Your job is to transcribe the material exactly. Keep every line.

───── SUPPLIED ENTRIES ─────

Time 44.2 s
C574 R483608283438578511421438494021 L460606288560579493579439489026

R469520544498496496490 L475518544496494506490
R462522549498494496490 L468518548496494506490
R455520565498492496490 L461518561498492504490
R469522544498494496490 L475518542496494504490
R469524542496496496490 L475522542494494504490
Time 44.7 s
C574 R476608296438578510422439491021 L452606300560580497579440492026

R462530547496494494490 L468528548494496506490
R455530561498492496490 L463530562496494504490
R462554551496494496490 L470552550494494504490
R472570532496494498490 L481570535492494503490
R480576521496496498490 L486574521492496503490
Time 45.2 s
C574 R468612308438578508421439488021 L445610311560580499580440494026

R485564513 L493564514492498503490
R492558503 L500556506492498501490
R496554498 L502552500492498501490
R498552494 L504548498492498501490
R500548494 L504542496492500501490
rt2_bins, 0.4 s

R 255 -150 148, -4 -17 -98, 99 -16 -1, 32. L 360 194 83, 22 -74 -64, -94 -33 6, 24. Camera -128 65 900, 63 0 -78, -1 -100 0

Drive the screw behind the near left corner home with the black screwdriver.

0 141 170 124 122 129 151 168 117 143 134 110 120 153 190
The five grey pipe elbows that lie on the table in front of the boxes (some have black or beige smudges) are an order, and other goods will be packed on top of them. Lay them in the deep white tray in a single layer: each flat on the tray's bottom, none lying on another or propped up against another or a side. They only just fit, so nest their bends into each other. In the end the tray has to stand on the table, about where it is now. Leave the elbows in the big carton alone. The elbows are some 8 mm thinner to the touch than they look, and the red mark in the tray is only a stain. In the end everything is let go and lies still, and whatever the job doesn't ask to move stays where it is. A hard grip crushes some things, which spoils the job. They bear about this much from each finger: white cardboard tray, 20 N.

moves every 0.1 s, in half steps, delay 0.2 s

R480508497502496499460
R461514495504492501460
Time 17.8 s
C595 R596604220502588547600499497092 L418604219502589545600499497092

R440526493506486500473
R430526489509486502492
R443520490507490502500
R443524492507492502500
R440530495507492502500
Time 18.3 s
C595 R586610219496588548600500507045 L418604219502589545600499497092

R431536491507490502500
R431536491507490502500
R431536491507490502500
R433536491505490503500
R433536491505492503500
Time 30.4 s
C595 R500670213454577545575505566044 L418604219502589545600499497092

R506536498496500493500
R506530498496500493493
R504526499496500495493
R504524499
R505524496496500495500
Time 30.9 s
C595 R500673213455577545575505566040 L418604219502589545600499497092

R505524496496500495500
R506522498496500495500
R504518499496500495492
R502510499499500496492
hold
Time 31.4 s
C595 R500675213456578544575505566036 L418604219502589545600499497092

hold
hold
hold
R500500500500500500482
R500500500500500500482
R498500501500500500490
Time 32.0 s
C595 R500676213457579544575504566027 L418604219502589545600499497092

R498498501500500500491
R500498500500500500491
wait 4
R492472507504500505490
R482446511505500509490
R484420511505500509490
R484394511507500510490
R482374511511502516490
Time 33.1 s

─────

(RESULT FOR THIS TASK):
Time 44.2 s
C574 R483608283438578511421438494021 L460606288560579493579439489026

R469520544498496496490 L475518544496494506490
R462522549498494496490 L468518548496494506490
R455520565498492496490 L461518561498492504490
R469522544498494496490 L475518542496494504490
R469524542496496496490 L475522542494494504490
Time 44.7 s
C574 R476608296438578510422439491021 L452606300560580497579440492026

R462530547496494494490 L468528548494496506490
R455530561498492496490 L463530562496494504490
R462554551496494496490 L470552550494494504490
R472570532496494498490 L481570535492494503490
R480576521496496498490 L486574521492496503490
Time 45.2 s
C574 R468612308438578508421439488021 L445610311560580499580440494026

R485564513 L493564514492498503490
R492558503 L500556506492498501490
R496554498 L502552500492498501490
R498552494 L504548498492498501490
R500548494 L504542496492500501490
rt2_bins, 0.4 s

R 255 -150 148, -4 -17 -98, 99 -16 -1, 32. L 360 194 83, 22 -74 -64, -94 -33 6, 24. Camera -128 65 900, 63 0 -78, -1 -100 0

Drive the screw behind the near left corner home with the black screwdriver.

0 141 170 124 122 129 151 168 117 143 134 110 120 153 190
The five grey pipe elbows that lie on the table in front of the boxes (some have black or beige smudges) are an order, and other goods will be packed on top of them. Lay them in the deep white tray in a single layer: each flat on the tray's bottom, none lying on another or propped up against another or a side. They only just fit, so nest their bends into each other. In the end the tray has to stand on the table, about where it is now. Leave the elbows in the big carton alone. The elbows are some 8 mm thinner to the touch than they look, and the red mark in the tray is only a stain. In the end everything is let go and lies still, and whatever the job doesn't ask to move stays where it is. A hard grip crushes some things, which spoils the job. They bear about this much from each finger: white cardboard tray, 20 N.

moves every 0.1 s, in half steps, delay 0.2 s

R480508497502496499460
R461514495504492501460
Time 17.8 s
C595 R596604220502588547600499497092 L418604219502589545600499497092

R440526493506486500473
R430526489509486502492
R443520490507490502500
R443524492507492502500
R440530495507492502500
Time 18.3 s
C595 R586610219496588548600500507045 L418604219502589545600499497092

R431536491507490502500
R431536491507490502500
R431536491507490502500
R433536491505490503500
R433536491505492503500
Time 30.4 s
C595 R500670213454577545575505566044 L418604219502589545600499497092

R506536498496500493500
R506530498496500493493
R504526499496500495493
R504524499
R505524496496500495500
Time 30.9 s
C595 R500673213455577545575505566040 L418604219502589545600499497092

R505524496496500495500
R506522498496500495500
R504518499496500495492
R502510499499500496492
hold
Time 31.4 s
C595 R500675213456578544575505566036 L418604219502589545600499497092

hold
hold
hold
R500500500500500500482
R500500500500500500482
R498500501500500500490
Time 32.0 s
C595 R500676213457579544575504566027 L418604219502589545600499497092

R498498501500500500491
R500498500500500500491
wait 4
R492472507504500505490
R482446511505500509490
R484420511505500509490
R484394511507500510490
R482374511511502516490
Time 33.1 s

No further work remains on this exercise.